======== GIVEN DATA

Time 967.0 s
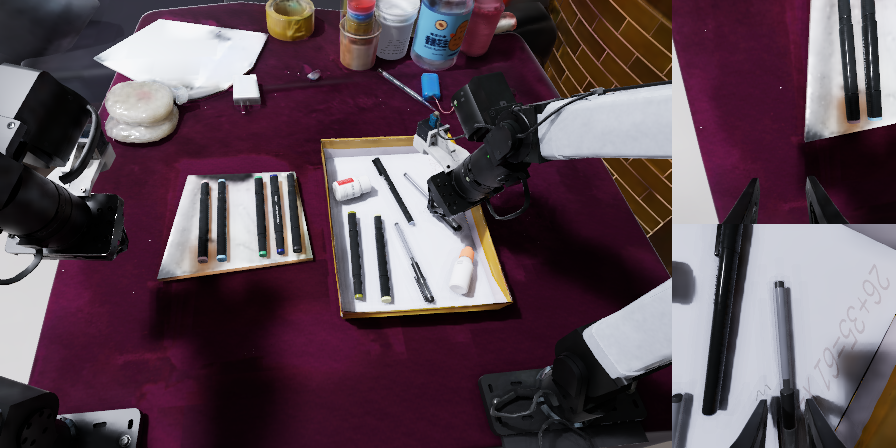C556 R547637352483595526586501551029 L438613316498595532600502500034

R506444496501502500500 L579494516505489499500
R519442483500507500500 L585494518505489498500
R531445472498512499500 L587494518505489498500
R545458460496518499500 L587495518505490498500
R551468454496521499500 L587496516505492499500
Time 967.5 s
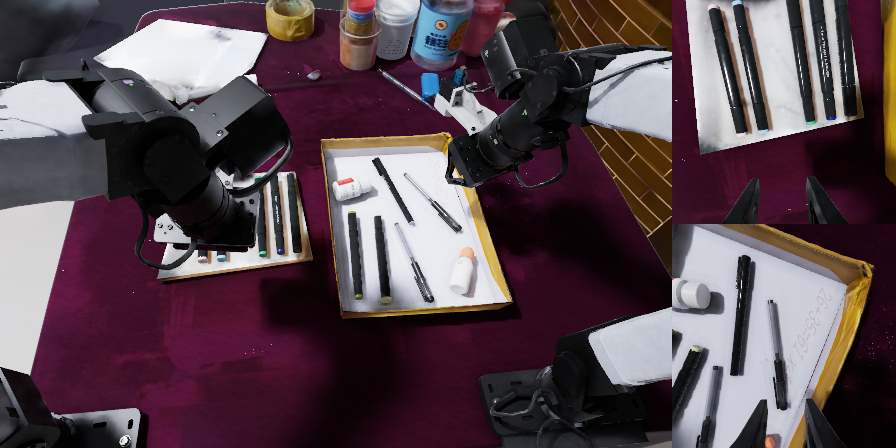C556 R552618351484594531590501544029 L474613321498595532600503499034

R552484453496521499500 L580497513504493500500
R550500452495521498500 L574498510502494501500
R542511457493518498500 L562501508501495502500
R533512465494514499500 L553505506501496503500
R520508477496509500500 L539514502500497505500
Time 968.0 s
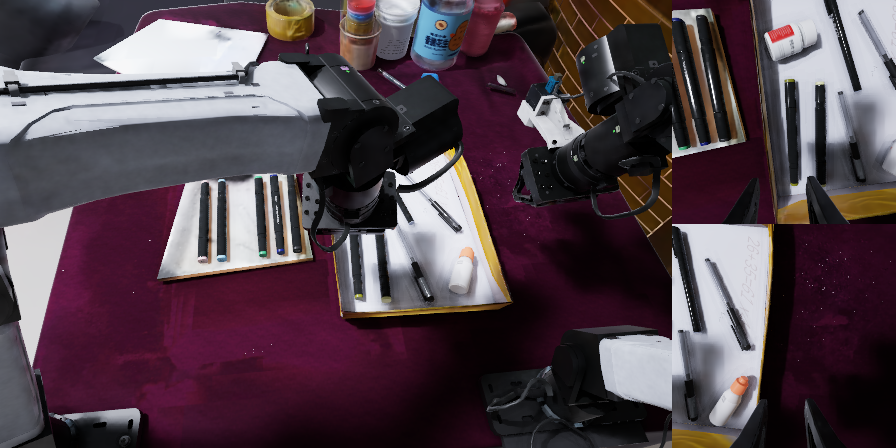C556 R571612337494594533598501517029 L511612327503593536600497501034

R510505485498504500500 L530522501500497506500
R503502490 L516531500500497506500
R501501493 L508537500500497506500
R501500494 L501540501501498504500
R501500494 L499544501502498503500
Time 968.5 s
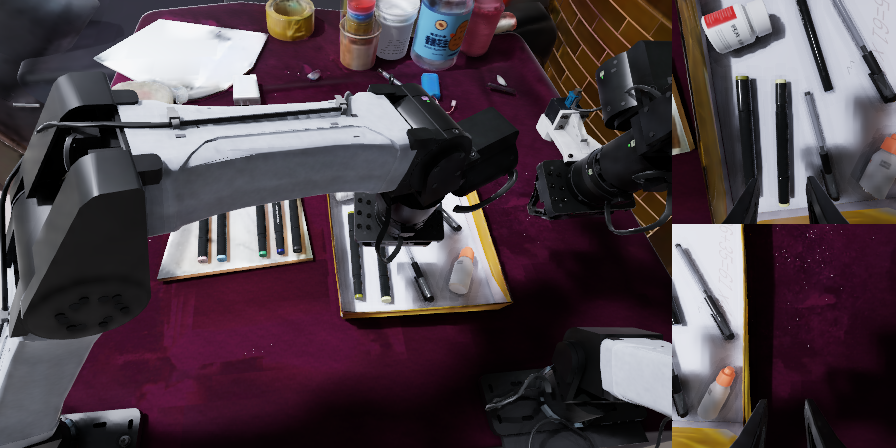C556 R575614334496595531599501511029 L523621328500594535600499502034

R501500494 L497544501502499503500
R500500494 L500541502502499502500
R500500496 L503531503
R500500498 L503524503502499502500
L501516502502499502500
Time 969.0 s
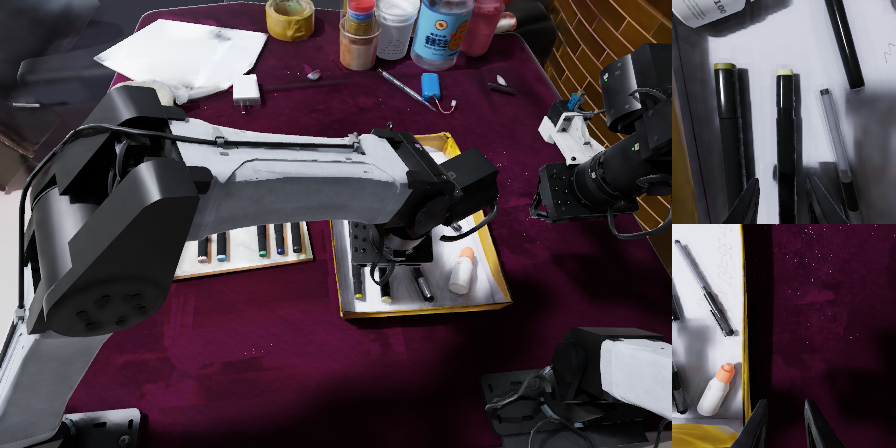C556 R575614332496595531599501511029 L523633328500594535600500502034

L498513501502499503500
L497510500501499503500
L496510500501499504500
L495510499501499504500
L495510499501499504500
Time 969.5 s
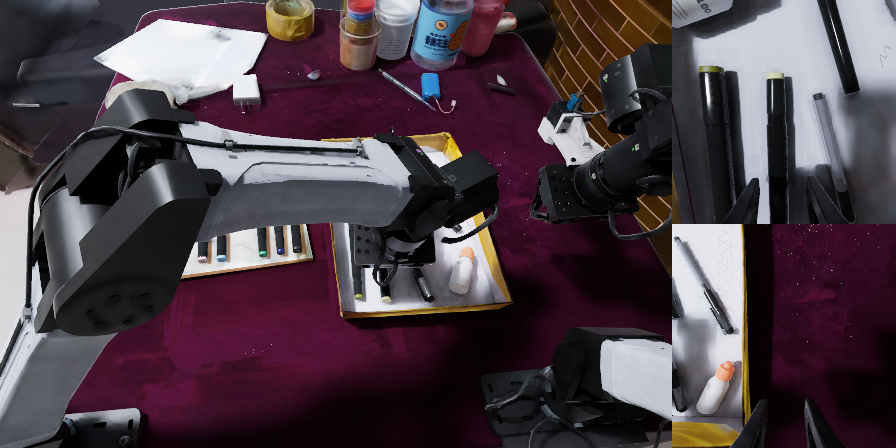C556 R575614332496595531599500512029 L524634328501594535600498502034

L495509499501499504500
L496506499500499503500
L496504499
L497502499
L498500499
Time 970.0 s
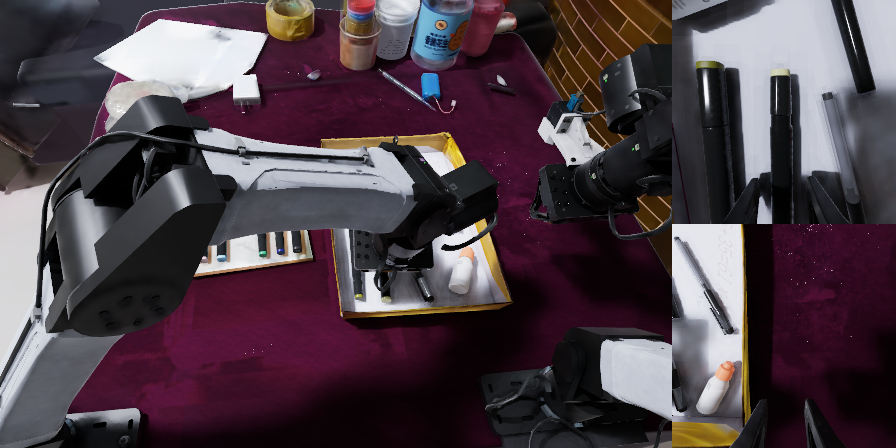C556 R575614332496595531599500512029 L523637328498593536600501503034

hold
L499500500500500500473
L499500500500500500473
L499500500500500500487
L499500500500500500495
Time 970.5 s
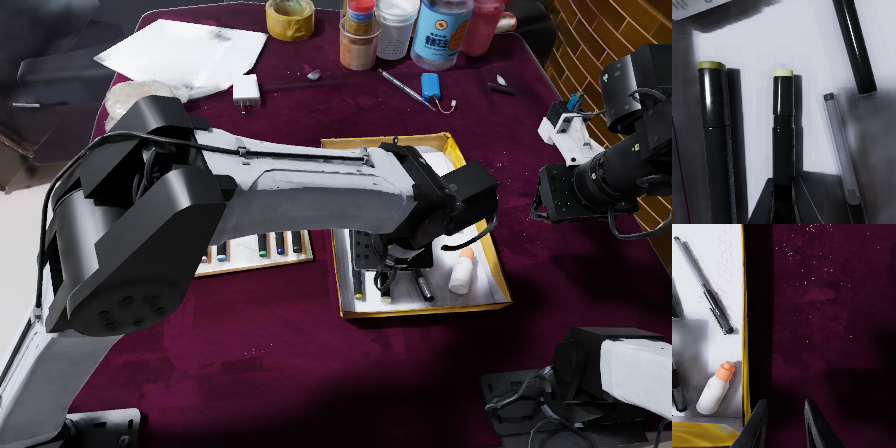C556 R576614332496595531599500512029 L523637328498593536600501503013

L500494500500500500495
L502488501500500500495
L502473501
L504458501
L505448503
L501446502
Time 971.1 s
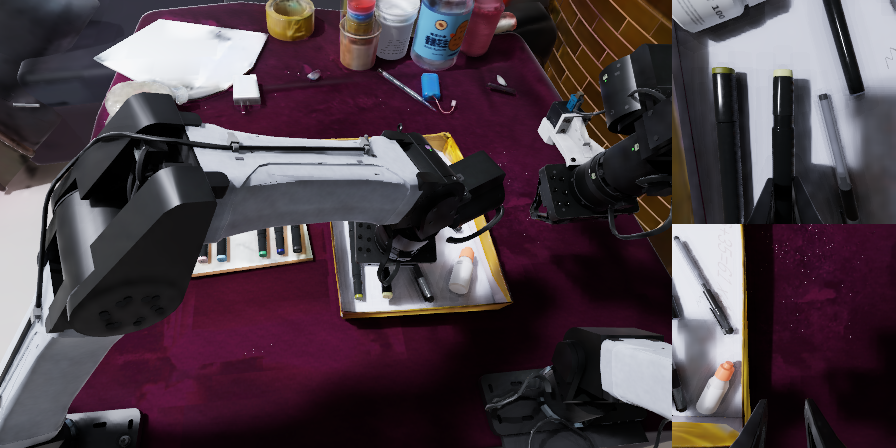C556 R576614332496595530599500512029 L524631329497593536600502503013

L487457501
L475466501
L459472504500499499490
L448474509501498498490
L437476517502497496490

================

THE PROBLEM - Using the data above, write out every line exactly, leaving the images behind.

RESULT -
Time 967.0 s
C556 R547637352483595526586501551029 L438613316498595532600502500034

R506444496501502500500 L579494516505489499500
R519442483500507500500 L585494518505489498500
R531445472498512499500 L587494518505489498500
R545458460496518499500 L587495518505490498500
R551468454496521499500 L587496516505492499500
Time 967.5 s
C556 R552618351484594531590501544029 L474613321498595532600503499034

R552484453496521499500 L580497513504493500500
R550500452495521498500 L574498510502494501500
R542511457493518498500 L562501508501495502500
R533512465494514499500 L553505506501496503500
R520508477496509500500 L539514502500497505500
Time 968.0 s
C556 R571612337494594533598501517029 L511612327503593536600497501034

R510505485498504500500 L530522501500497506500
R503502490 L516531500500497506500
R501501493 L508537500500497506500
R501500494 L501540501501498504500
R501500494 L499544501502498503500
Time 968.5 s
C556 R575614334496595531599501511029 L523621328500594535600499502034

R501500494 L497544501502499503500
R500500494 L500541502502499502500
R500500496 L503531503
R500500498 L503524503502499502500
L501516502502499502500
Time 969.0 s
C556 R575614332496595531599501511029 L523633328500594535600500502034

L498513501502499503500
L497510500501499503500
L496510500501499504500
L495510499501499504500
L495510499501499504500
Time 969.5 s
C556 R575614332496595531599500512029 L524634328501594535600498502034

L495509499501499504500
L496506499500499503500
L496504499
L497502499
L498500499
Time 970.0 s
C556 R575614332496595531599500512029 L523637328498593536600501503034

hold
L499500500500500500473
L499500500500500500473
L499500500500500500487
L499500500500500500495
Time 970.5 s
C556 R576614332496595531599500512029 L523637328498593536600501503013

L500494500500500500495
L502488501500500500495
L502473501
L504458501
L505448503
L501446502
Time 971.1 s
C556 R576614332496595530599500512029 L524631329497593536600502503013

L487457501
L475466501
L459472504500499499490
L448474509501498498490
L437476517502497496490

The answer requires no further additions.